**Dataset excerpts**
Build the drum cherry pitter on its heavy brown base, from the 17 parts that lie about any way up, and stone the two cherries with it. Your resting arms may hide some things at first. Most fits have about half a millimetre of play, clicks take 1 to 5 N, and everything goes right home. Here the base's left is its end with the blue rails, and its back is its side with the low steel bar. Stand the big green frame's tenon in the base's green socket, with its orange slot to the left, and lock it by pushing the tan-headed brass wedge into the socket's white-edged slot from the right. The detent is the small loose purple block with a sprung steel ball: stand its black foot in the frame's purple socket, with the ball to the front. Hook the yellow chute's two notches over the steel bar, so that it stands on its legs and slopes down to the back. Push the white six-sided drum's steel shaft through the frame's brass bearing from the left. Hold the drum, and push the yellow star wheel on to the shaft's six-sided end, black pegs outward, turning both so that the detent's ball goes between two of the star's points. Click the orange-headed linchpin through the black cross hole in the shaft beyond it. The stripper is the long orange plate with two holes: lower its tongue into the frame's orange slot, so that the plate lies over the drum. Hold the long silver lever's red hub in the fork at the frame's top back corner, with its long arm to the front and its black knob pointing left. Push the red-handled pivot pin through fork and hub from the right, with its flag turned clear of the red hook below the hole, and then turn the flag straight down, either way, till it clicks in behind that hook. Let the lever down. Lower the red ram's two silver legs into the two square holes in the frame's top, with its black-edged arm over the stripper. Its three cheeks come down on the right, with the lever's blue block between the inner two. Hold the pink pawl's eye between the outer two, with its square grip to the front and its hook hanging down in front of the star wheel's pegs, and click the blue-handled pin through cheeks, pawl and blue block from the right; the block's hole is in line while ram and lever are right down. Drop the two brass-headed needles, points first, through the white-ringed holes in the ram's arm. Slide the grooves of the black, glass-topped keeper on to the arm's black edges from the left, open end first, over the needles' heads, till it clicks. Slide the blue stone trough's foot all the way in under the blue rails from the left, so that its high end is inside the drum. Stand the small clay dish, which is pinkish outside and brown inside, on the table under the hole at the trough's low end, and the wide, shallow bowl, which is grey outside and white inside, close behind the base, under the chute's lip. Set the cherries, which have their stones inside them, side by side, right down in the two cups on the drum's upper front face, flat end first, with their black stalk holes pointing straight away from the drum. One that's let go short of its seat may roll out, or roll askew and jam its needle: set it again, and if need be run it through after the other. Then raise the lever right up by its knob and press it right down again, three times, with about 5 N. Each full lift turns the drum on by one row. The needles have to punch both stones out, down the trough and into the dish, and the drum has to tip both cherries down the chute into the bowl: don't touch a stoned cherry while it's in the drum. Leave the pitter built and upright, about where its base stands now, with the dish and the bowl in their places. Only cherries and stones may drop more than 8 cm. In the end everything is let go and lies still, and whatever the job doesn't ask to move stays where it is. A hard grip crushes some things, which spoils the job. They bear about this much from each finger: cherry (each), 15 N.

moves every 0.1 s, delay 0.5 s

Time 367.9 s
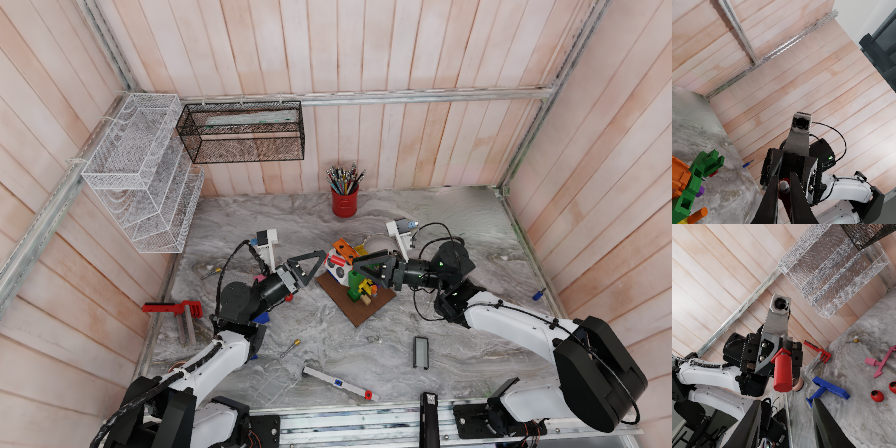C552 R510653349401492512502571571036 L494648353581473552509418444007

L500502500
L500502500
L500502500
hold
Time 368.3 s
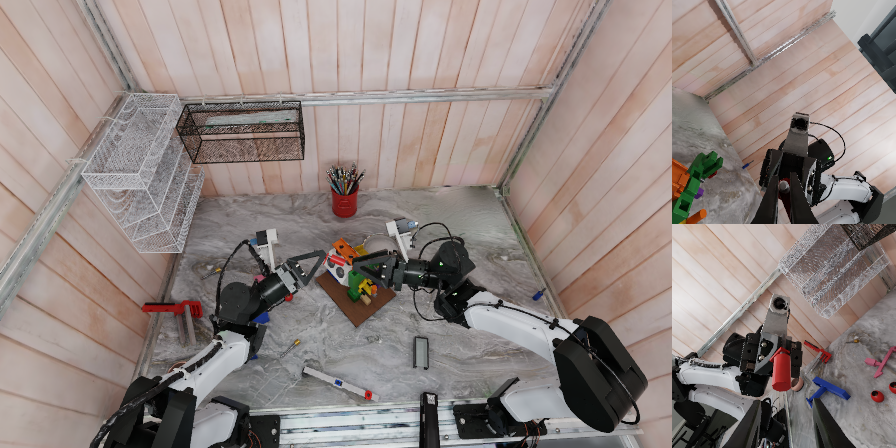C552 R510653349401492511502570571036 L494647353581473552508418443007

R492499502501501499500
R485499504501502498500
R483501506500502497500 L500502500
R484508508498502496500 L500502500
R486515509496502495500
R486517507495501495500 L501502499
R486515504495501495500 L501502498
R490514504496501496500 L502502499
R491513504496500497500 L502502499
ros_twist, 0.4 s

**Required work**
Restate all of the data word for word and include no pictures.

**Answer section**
Build the drum cherry pitter on its heavy brown base, from the 17 parts that lie about any way up, and stone the two cherries with it. Your resting arms may hide some things at first. Most fits have about half a millimetre of play, clicks take 1 to 5 N, and everything goes right home. Here the base's left is its end with the blue rails, and its back is its side with the low steel bar. Stand the big green frame's tenon in the base's green socket, with its orange slot to the left, and lock it by pushing the tan-headed brass wedge into the socket's white-edged slot from the right. The detent is the small loose purple block with a sprung steel ball: stand its black foot in the frame's purple socket, with the ball to the front. Hook the yellow chute's two notches over the steel bar, so that it stands on its legs and slopes down to the back. Push the white six-sided drum's steel shaft through the frame's brass bearing from the left. Hold the drum, and push the yellow star wheel on to the shaft's six-sided end, black pegs outward, turning both so that the detent's ball goes between two of the star's points. Click the orange-headed linchpin through the black cross hole in the shaft beyond it. The stripper is the long orange plate with two holes: lower its tongue into the frame's orange slot, so that the plate lies over the drum. Hold the long silver lever's red hub in the fork at the frame's top back corner, with its long arm to the front and its black knob pointing left. Push the red-handled pivot pin through fork and hub from the right, with its flag turned clear of the red hook below the hole, and then turn the flag straight down, either way, till it clicks in behind that hook. Let the lever down. Lower the red ram's two silver legs into the two square holes in the frame's top, with its black-edged arm over the stripper. Its three cheeks come down on the right, with the lever's blue block between the inner two. Hold the pink pawl's eye between the outer two, with its square grip to the front and its hook hanging down in front of the star wheel's pegs, and click the blue-handled pin through cheeks, pawl and blue block from the right; the block's hole is in line while ram and lever are right down. Drop the two brass-headed needles, points first, through the white-ringed holes in the ram's arm. Slide the grooves of the black, glass-topped keeper on to the arm's black edges from the left, open end first, over the needles' heads, till it clicks. Slide the blue stone trough's foot all the way in under the blue rails from the left, so that its high end is inside the drum. Stand the small clay dish, which is pinkish outside and brown inside, on the table under the hole at the trough's low end, and the wide, shallow bowl, which is grey outside and white inside, close behind the base, under the chute's lip. Set the cherries, which have their stones inside them, side by side, right down in the two cups on the drum's upper front face, flat end first, with their black stalk holes pointing straight away from the drum. One that's let go short of its seat may roll out, or roll askew and jam its needle: set it again, and if need be run it through after the other. Then raise the lever right up by its knob and press it right down again, three times, with about 5 N. Each full lift turns the drum on by one row. The needles have to punch both stones out, down the trough and into the dish, and the drum has to tip both cherries down the chute into the bowl: don't touch a stoned cherry while it's in the drum. Leave the pitter built and upright, about where its base stands now, with the dish and the bowl in their places. Only cherries and stones may drop more than 8 cm. In the end everything is let go and lies still, and whatever the job doesn't ask to move stays where it is. A hard grip crushes some things, which spoils the job. They bear about this much from each finger: cherry (each), 15 N.

moves every 0.1 s, delay 0.5 s

Time 367.9 s
C552 R510653349401492512502571571036 L494648353581473552509418444007

L500502500
L500502500
L500502500
hold
Time 368.3 s
C552 R510653349401492511502570571036 L494647353581473552508418443007

R492499502501501499500
R485499504501502498500
R483501506500502497500 L500502500
R484508508498502496500 L500502500
R486515509496502495500
R486517507495501495500 L501502499
R486515504495501495500 L501502498
R490514504496501496500 L502502499
R491513504496500497500 L502502499
ros_twist, 0.4 s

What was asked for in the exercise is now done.